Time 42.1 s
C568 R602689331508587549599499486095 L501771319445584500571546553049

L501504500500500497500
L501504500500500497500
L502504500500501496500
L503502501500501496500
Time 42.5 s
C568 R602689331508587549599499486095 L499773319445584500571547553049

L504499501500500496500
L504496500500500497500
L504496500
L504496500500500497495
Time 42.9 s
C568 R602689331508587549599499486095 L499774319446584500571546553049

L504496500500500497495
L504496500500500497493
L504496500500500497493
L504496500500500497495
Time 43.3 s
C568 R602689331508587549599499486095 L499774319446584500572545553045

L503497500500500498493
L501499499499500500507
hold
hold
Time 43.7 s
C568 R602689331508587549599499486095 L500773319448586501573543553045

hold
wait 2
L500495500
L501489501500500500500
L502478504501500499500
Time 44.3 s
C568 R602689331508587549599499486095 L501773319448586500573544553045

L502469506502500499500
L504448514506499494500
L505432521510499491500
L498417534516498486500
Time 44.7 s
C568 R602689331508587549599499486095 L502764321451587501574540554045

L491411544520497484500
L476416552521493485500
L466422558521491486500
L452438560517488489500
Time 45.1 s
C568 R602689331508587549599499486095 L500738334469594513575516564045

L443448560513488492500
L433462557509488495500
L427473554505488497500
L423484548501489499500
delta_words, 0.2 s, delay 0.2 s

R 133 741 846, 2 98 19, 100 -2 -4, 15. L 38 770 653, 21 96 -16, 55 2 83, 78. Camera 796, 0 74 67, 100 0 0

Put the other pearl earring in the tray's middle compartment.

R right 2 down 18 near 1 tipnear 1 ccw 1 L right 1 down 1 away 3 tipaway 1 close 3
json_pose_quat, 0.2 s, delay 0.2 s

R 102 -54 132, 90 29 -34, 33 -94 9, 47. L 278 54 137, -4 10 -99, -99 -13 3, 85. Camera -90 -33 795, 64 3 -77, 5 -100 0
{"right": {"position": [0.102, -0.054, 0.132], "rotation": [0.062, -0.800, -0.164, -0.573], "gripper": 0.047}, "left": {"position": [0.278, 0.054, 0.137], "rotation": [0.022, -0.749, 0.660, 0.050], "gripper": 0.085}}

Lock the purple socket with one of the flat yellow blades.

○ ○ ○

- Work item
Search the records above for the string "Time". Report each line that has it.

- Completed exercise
Time 42.1 s
Time 42.5 s
Time 42.9 s
Time 43.3 s
Time 43.7 s
Time 44.3 s
Time 44.7 s
Time 45.1 s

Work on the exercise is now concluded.